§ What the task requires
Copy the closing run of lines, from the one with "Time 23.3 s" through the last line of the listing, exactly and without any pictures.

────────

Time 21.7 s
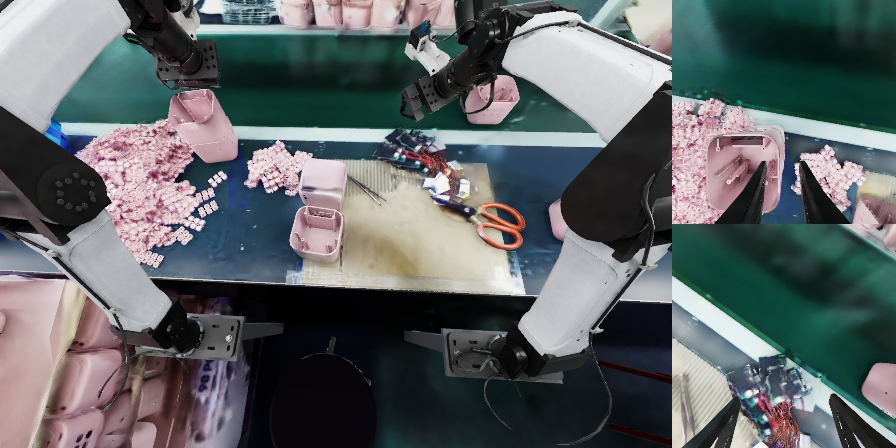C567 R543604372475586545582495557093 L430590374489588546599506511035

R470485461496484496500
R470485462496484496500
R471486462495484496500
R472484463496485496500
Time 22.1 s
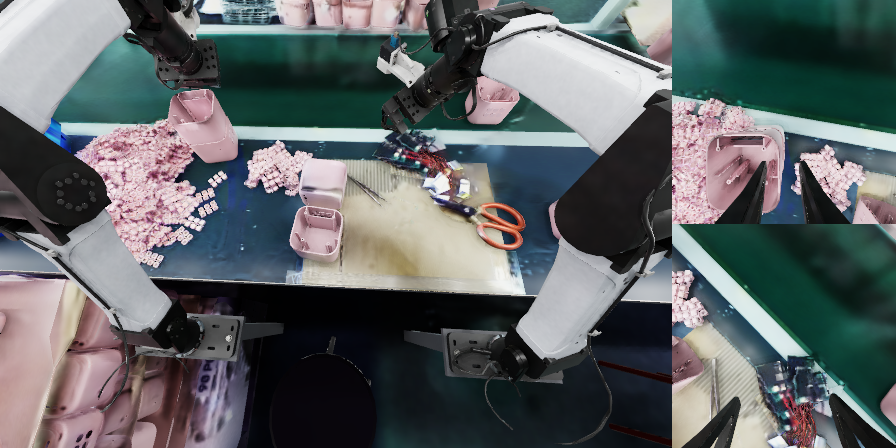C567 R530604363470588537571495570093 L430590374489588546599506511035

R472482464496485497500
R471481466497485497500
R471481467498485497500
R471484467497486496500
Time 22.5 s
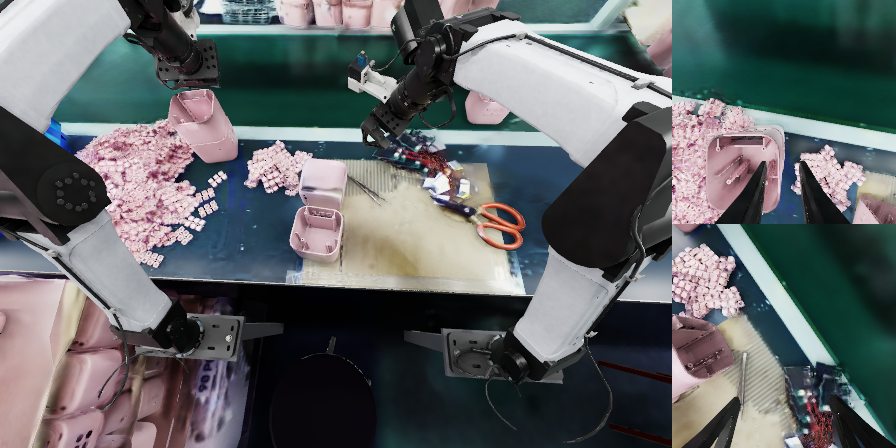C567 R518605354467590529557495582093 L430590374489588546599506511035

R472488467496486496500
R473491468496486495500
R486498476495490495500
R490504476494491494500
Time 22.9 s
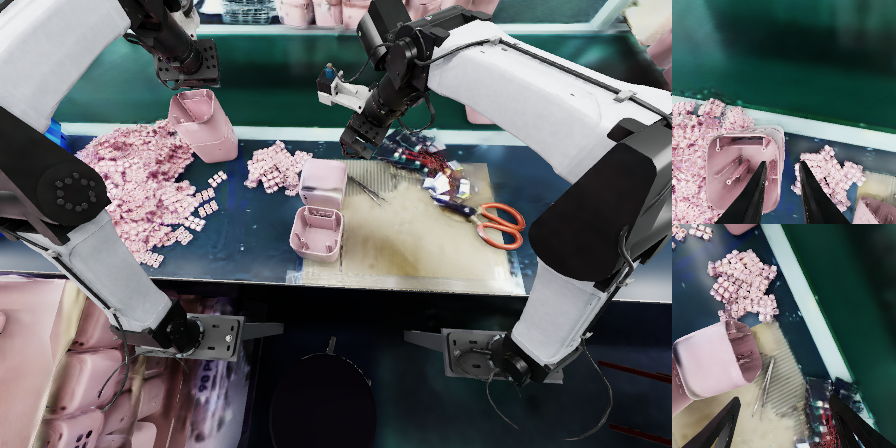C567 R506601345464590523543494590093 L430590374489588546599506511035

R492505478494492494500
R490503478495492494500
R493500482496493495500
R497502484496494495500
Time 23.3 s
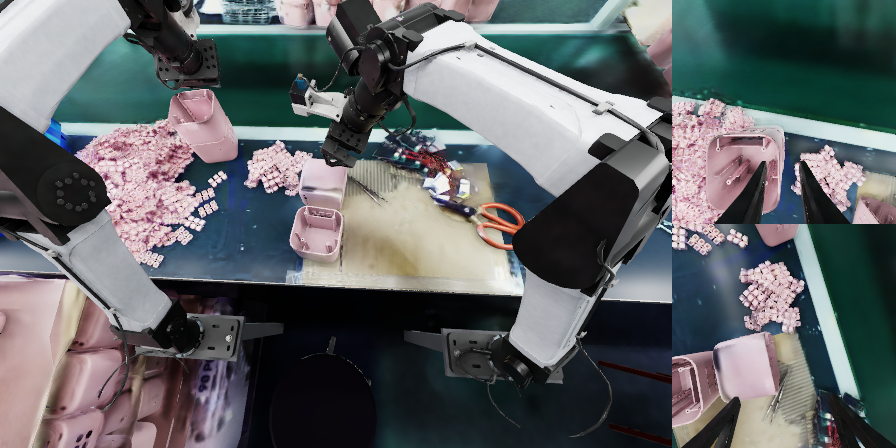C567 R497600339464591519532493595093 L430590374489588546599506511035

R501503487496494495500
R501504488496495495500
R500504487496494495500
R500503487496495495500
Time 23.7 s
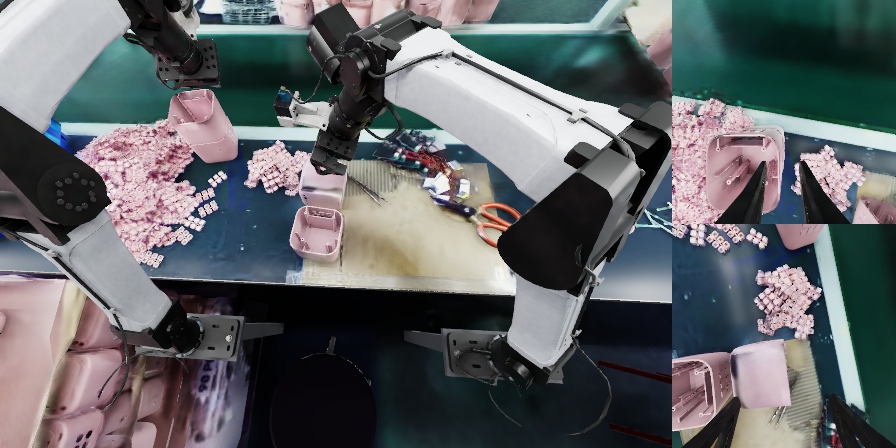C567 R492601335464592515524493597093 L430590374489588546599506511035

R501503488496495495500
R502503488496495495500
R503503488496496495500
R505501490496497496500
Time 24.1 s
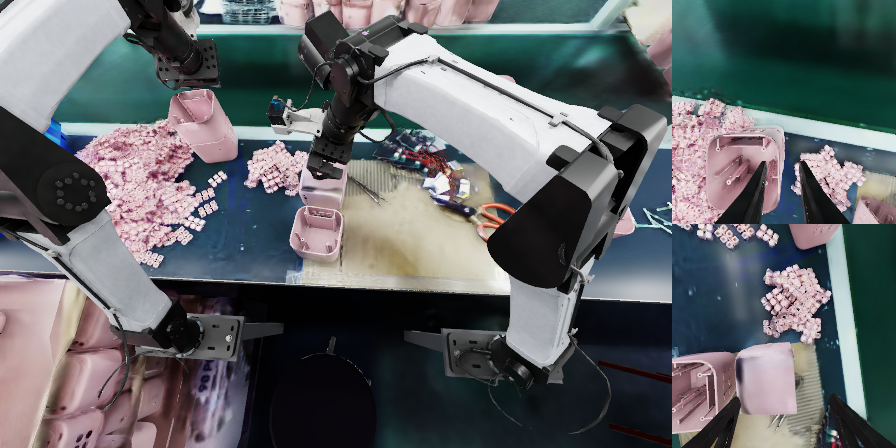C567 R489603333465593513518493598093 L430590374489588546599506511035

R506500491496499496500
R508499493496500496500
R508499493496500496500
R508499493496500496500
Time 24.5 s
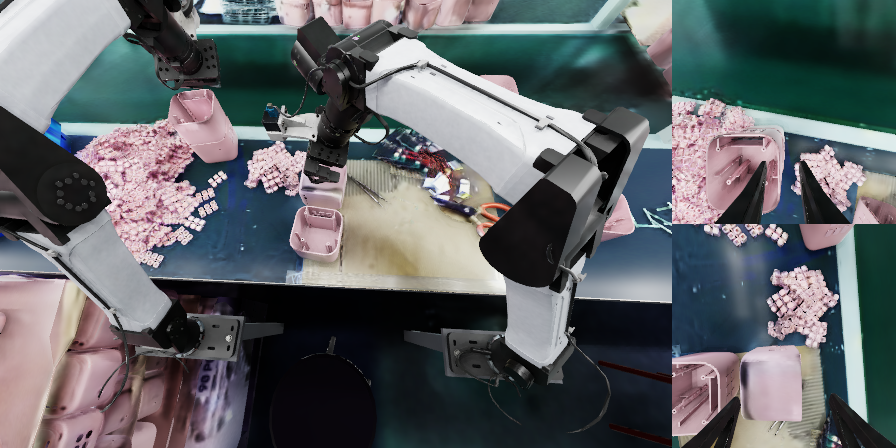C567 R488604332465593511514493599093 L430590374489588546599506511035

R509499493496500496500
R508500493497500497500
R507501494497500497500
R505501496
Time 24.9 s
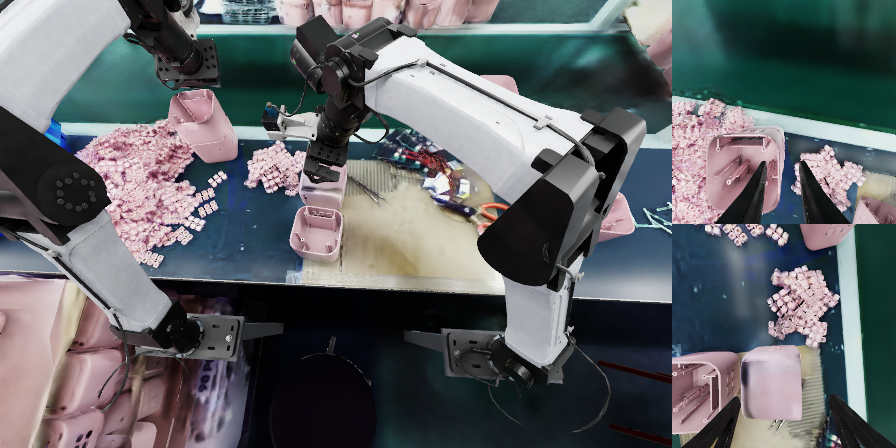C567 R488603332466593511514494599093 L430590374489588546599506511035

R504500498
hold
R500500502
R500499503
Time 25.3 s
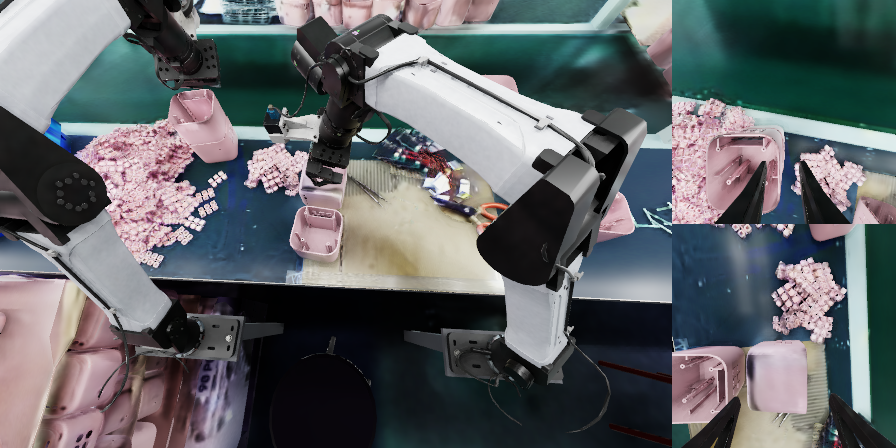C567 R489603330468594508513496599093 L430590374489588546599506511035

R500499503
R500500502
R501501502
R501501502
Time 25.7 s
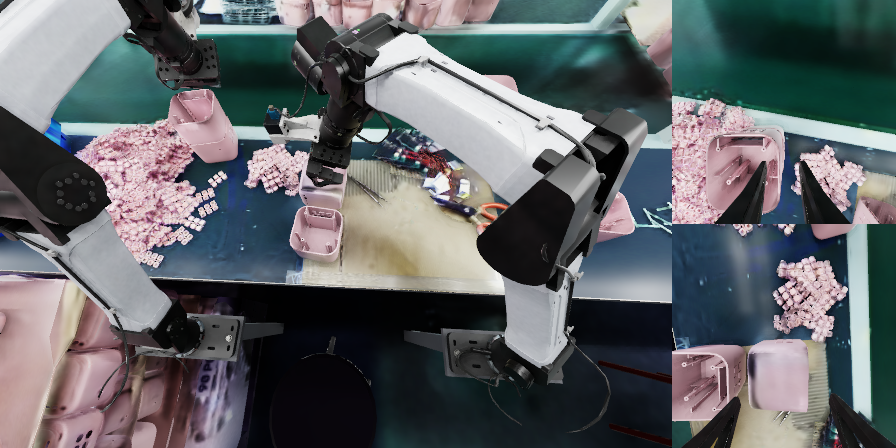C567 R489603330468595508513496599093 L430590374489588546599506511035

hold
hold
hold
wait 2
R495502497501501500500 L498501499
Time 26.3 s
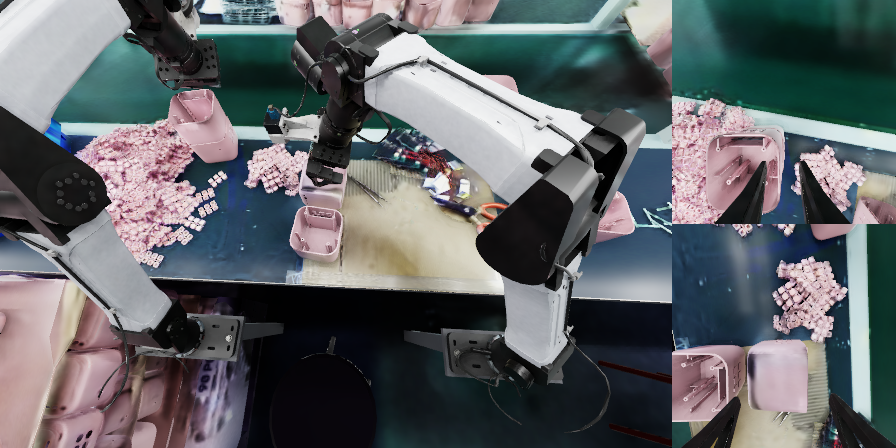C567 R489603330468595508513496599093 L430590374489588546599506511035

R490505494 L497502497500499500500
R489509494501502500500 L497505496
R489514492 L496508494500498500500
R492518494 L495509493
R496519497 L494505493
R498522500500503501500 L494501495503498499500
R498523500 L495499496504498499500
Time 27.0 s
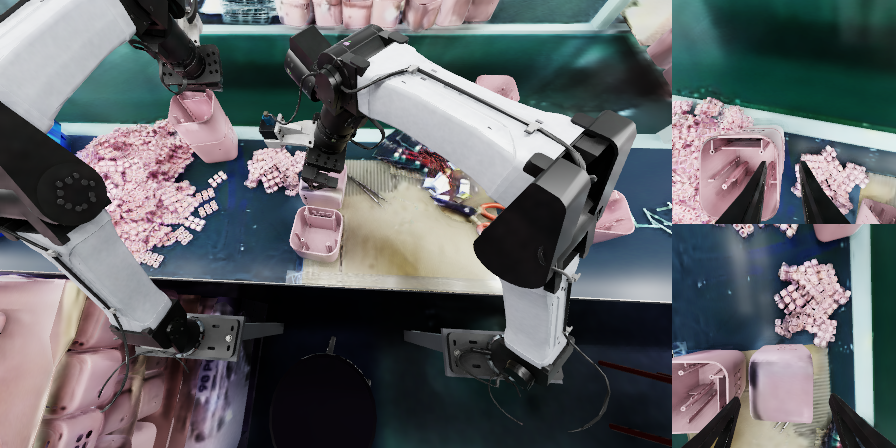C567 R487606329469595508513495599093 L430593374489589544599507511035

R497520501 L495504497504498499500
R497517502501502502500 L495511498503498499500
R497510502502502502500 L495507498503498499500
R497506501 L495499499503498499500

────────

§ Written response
Time 23.3 s
C567 R497600339464591519532493595093 L430590374489588546599506511035

R501503487496494495500
R501504488496495495500
R500504487496494495500
R500503487496495495500
Time 23.7 s
C567 R492601335464592515524493597093 L430590374489588546599506511035

R501503488496495495500
R502503488496495495500
R503503488496496495500
R505501490496497496500
Time 24.1 s
C567 R489603333465593513518493598093 L430590374489588546599506511035

R506500491496499496500
R508499493496500496500
R508499493496500496500
R508499493496500496500
Time 24.5 s
C567 R488604332465593511514493599093 L430590374489588546599506511035

R509499493496500496500
R508500493497500497500
R507501494497500497500
R505501496
Time 24.9 s
C567 R488603332466593511514494599093 L430590374489588546599506511035

R504500498
hold
R500500502
R500499503
Time 25.3 s
C567 R489603330468594508513496599093 L430590374489588546599506511035

R500499503
R500500502
R501501502
R501501502
Time 25.7 s
C567 R489603330468595508513496599093 L430590374489588546599506511035

hold
hold
hold
wait 2
R495502497501501500500 L498501499
Time 26.3 s
C567 R489603330468595508513496599093 L430590374489588546599506511035

R490505494 L497502497500499500500
R489509494501502500500 L497505496
R489514492 L496508494500498500500
R492518494 L495509493
R496519497 L494505493
R498522500500503501500 L494501495503498499500
R498523500 L495499496504498499500
Time 27.0 s
C567 R487606329469595508513495599093 L430593374489589544599507511035

R497520501 L495504497504498499500
R497517502501502502500 L495511498503498499500
R497510502502502502500 L495507498503498499500
R497506501 L495499499503498499500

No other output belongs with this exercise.